NoSQL · Cassandra · CQL

Apache Cassandra and CQL: data modeling and query examples

Cassandra is designed for distributed writes, high availability and queries known in advance. The most important lesson is that the table is modeled from the access pattern, not from a normalized entity diagram.

Partition key

Defines where data lives in the cluster and which queries are efficient.

Clustering columns

Define order inside a partition and support range-like reads.

Query-first design

Duplicate data when needed so each important query has a table that serves it.

Careful filtering

ALLOW FILTERING is useful for learning, but often a warning sign in production.

Introduction to Cassandra. CQL query examples

The aim of this article is to manage information about courses and students of the master's degree in Hispanic philology in a Cassandra database:

Courses

IdCTitleCreditsProfessor
101Romance philology7Sara Martinez
102Modern Greek7Daniel Perez
103Modern literature10Amalia Sierra
104Hispanic-American literature5Paloma Sanchez
105Phonetics and morphology5Miguel Hernandez
106Literary theories3Juan Garcia
107General linguistics3Samuel Lopez
108Modern Spanish10Isabel Sanz

Student

IdEStudent name
201Maria Mestre
202Rodrigo Calvo
203Oriol Menezes
204Carlo Berruzo
205Sofia Canyadell
206Marina Perez
207Arianna Ruiz
208Naiara Zapico

Grades

IdEIdCExam gradeExam date
201101B2019-02-11
201102B2018-06-30
202106C2018-06-30
203103A2019-02-11
203108A2018-06-30
203105B2020-01-04
204101B2020-01-04
205103C2020-01-04

1. Retrieve the information of the courses, that is, course title, credits, professor name and student name, attended by a specific student and ordered by course title.

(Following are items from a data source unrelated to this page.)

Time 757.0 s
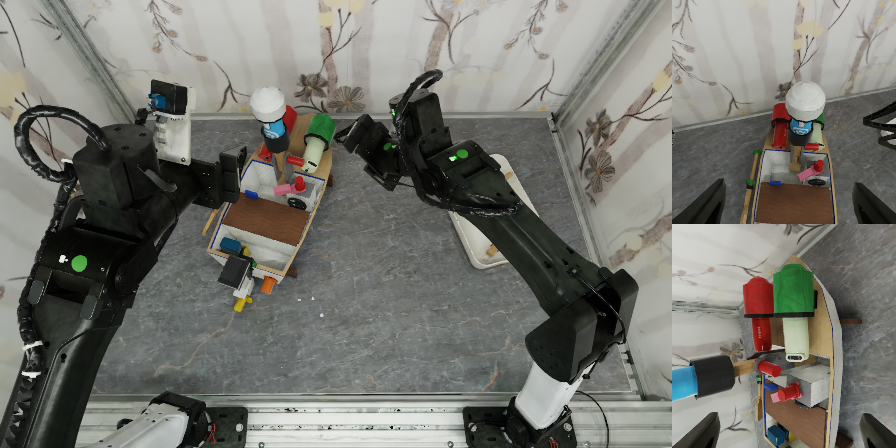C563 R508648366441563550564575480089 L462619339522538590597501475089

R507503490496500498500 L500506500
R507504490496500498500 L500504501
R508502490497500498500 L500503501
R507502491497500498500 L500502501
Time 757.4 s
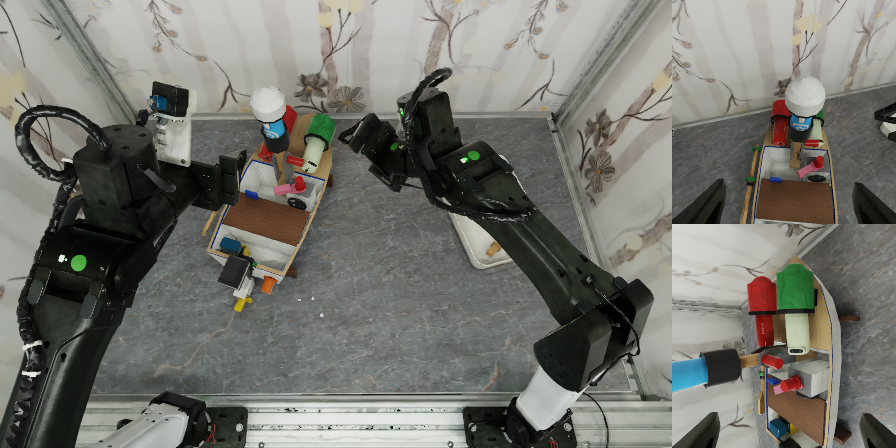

IdEIdCTitleCreditsProfessorStudent name
201 101 Romance philology 7 Sara Martinez Maria Mestre
201 102 Modern Greek 7 Daniel Perez Maria Mestre
202 106 Literary theories 3 Juan Garcia Rodrigo Calvo
203 103 Modern literature 10 Amalia Sierra Oriol Menezes
203 105 Phonetics and morphology 5 Miguel Hernandez Oriol Menezes
203 108 Modern Spanish 10 Isabel Sanz Oriol Menezes
204 101 Romance philology 7 Sara Martinez Carlo Berruzo
205 103 Hispanic-American literature 5 Paloma Sanchez Sofia Canyadell
205 104 Hispanic-American literature 5 Paloma Sanchez Sofia Canyadell
205 108 Modern Spanish 10 Isabel Sanz Sofia Canyadell
206 106 Literary theories 3 Juan Garcia Marina Perez
206 107 General linguistics 3 Samuel Lopez Marina Perez
207 107 General linguistics 3 Samuel Lopez Arianna Ruiz
208 104 Hispanic-American literature 5 Paloma Sanchez Naiara Zapico

As can be seen, to avoid problems with duplicated names I added the fields IdE and IdC to the query, even though they were not requested in the statement. With those fields I can correctly distinguish two students with the same name or two courses with the same title.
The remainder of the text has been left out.